Sejumlah tokoh Nahdlatul Ulama (NU) di Jawa Timur mendesak pemerintah serius mengantisipasi potensi perpecahan bangsa melalui isu-isu berbau keagamaan dengan membuat regulasi baru yang lebih tegas melindungi kebhinekaan masyarakat Indonesia.
“Aturan main baru terkait kerukunan beragama ini menjadi sangat penting untuk membina kebhinekaan kita,” kata Ketua Dewan Pembinaan GP Ansor KH Asad Said Ali dikonfirmasi usai Apel Kesetiaan NKRI yang diikuti lebih dari 10 ribu nahdliyin se-Jatim di Pantai Pancer Door, Pacitan, Minggu [08/1].

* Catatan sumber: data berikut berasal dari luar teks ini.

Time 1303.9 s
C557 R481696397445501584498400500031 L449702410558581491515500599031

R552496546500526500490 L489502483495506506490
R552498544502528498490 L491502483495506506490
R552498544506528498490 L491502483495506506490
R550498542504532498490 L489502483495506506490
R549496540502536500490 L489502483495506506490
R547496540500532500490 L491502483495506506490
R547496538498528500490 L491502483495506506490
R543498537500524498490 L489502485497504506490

Menurutnya, model pembinaan kerukunan beragama dengan cara simbolisasi dan penyelenggaraan forum-forum keagamaan saat ini sudah tidak relevan. Mengingat, kata mantan wakil ketua PBNU ini, pascareformasi komitmen kebhinekaan masyarakat Indonesia menjadi lemah.
Sinyalemen itu setidaknya terlihat dari gelombang demokrasi yang cenderung kebablasan sehingga memunculkan politik identitas dan pragmantisme.
Jika selama ini sudah dilakukan dengan membentuk forum-forum komunikasi lintaskeagamaan, namun faktanya sekarang tidak mempan sehingga harus dengan aturan, undang-undang atau peraturan dan kesepakatan bersama lainnya, katanya. “Kalau ini negara mempelopori, sudah ada aturan, maka NU tentu akan menjaganya dengan visi keadilan dan juga kemaslahatan bangsa,” ujarnya.
Senada, tokoh PKB Jatim asal Blitar Ahmad Thamim atau Gus Tamim mengatakan pentingnya negara menguatkan idiologi bangsanya. “Nampaknya setelah reformasi ini, dan kita mengambil positifnya demokrasi.
Namun dari akibat dari pilihan itu banyak hal yang harus disempurnakan, terutama dalam pemantapan idiologi negara adalah dasar negara, bhineka tunggal ika, NKRI dan pluralisme,” ujarnya.
Gus Tamim menegaskan tidak adanya muatan politis tertentu dalam agenda apel bersama kesetiaan NKRI tersebut.
“Perlu seluruh anak bangsa untuk ambil bagian terkait dengan penguatan ideologi bangsa. Nah, otomatis karena NU sebagai organisasi terbesar di Indonesia mesti harus mengambil peran aktif terkait penguatan idiologi bangsa,” katanya.
Ia menegaskan hal itu sebagai fenomena yang wajar, terlebih dinamika nasional sangat terpengaruh dengan perkembangan politik tran-nasional.
“Setelah itu kuat lalu nanti kendor lagi yang harus dikuatkan lagi. Dan itu siklus yang harus dijalani dimana seluruh anak/elemen bangsa harus ambil bagian terkait penguatan idiologi bangsa, termasuk Nahdlatul Ulama dan badan-badan otonom di bawahnya,” kata Gus Tamim.
Kedua tokoh NU Jatim itu mengatakan, konsep penguatan dan peneguhan dukungan NKRI oleh Nahdlatul Ulama sudah menjadi topik bahasan dalam pleno PBNU di Yogyakarta, pada 2012.
Saat itu, kata KH Asad Said, telah muncul perintah para kiai agar NU mempersiapkan kaderisasi yang militan mengantisipasi krisis idiologi yang bakal mencuat pada kurun 2016-2017.